I've been having a fairly hard time enabling zlib and zstd for boost 1.85.0 so we can make use of the compression support in iostreams module.
Were you using b2 or CMake to build Boost?
All the instructions pointed to b2, and that's what's entrenched here. Will google for cmake howto, thanks. - Nigel
Nigel Stewart wrote:
I've been having a fairly hard time enabling zlib and zstd for boost 1.85.0 so we can make use of the compression support in iostreams module.
Were you using b2 or CMake to build Boost?
All the instructions pointed to b2, and that's what's entrenched here. Will google for cmake howto, thanks.

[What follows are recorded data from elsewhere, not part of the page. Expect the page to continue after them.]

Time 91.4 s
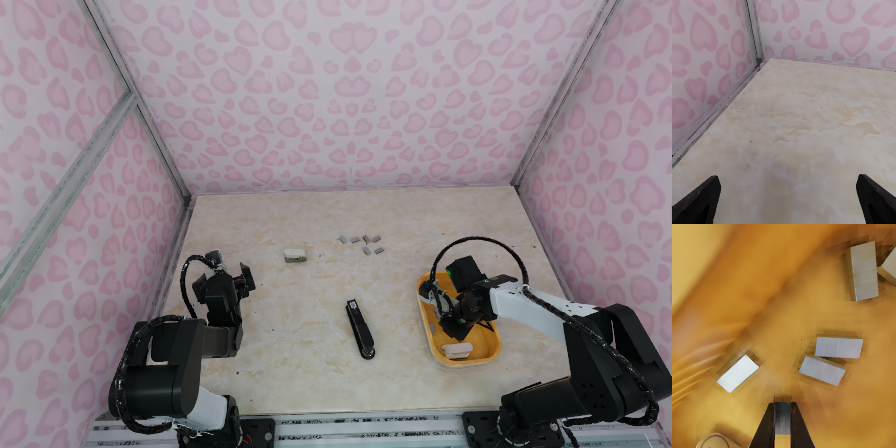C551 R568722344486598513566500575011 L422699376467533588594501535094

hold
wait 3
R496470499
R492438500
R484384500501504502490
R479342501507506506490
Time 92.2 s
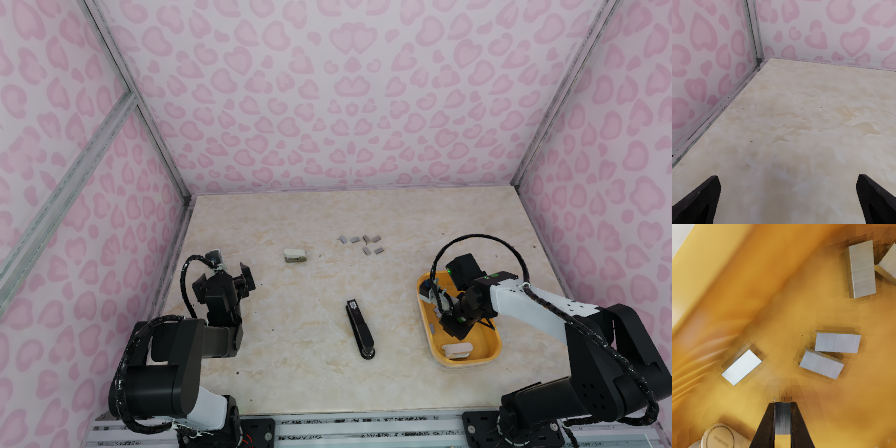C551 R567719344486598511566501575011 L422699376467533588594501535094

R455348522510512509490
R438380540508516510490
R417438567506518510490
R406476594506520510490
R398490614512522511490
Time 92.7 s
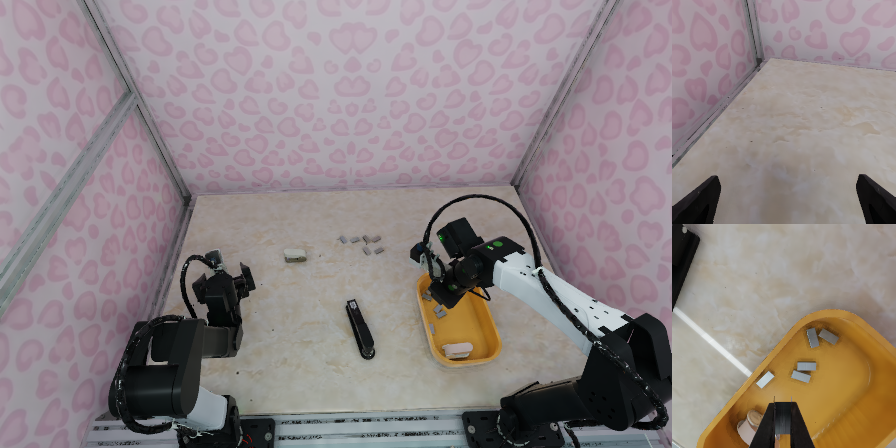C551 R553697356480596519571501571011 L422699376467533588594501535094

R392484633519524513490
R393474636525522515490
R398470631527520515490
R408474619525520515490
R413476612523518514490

Instructions for building with CMake are here: https://github.com/boostorg/cmake but I actually had something different in mind. The b2 build supports compiling zlib from source; you can set the environment variable ZLIB_SOURCE or put the path in user-config.jam as in using zlib : 1.2.7 : <source>/home/steven/zlib-1.2.7 ; This is also supported for bzip2 - using BZIP2_SOURCE or using bzip2 : 1.0.6 : <source>/home/sergey/src/bzip2-1.0.6 ; but unfortunately not for lzma or zstd - for those you have to point to the prebuilt binaries: using zstd : : <search>/path/to/libraries <include>/path/to/headers <name>library-name ; If you have separate zstd binaries for different build variants, you'd need more than one "using" line here, with the appropriate requirements. If you tell us how your binaries are named and what directories they are in, we'll be able to tell you the exact lines to put into user-config.

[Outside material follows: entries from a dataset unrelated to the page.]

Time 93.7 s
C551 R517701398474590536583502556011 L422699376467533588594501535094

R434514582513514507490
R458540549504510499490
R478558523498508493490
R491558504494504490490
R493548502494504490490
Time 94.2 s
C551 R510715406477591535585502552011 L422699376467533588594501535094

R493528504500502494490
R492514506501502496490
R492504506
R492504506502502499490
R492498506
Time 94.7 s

On Tue, Apr 30, 2024 at 11:14 PM Nigel Stewart via Boost < boost@lists.boost.org> wrote:
...zlib, zstd, bzip2 and xv-utils all ought to be promoted to first-class boost libraries
Boost.Beast author here. When I wrote Beast I decided to port zlib to header-only and inline the sources directly in Beast. This made things easier for people that want a header-only library and don't want the hassle of dealing with adjusting their build scripts to compile and link to the zlib library. In retrospect, this was a mistake for the following reasons: 1. The port may have defects 2. Improvements to zlib have to be ported to my version 3. The port can't be linked like a normal zlib library and thus is less reusable As I now have a lot of experience with both header-only and regular flavors of libraries I am no longer enthusiastic about header-only libraries. They make things take longer to build, they expose a lot of implementation details in the header files, and they often indirectly cause large executables because heavy use of templates seems to go hand in hand with header-only. The more sustainable solution I think is to require that users are able to incorporate third party libraries into their build scripts. This is made easier with package managers of course, and now there are enough solutions that we do not need to be treating users like infants incapable of putting together a non-trivial program. It should be obvious that the pattern of "port linkable libraries into header-only Boost libraries that don't require separate compilation" is completely unsustainable, if for no other reason than - what do we do with OpenSSL? Thanks
On Wed, May 1, 2024 at 9:37 AM Vinnie Falco via Boost
The more sustainable solution I think is to require that users are able to incorporate third party libraries into their build scripts. This is made easier with package managers of course, and now there are enough solutions that we do not need to be treating users like infants incapable of putting together a non-trivial program.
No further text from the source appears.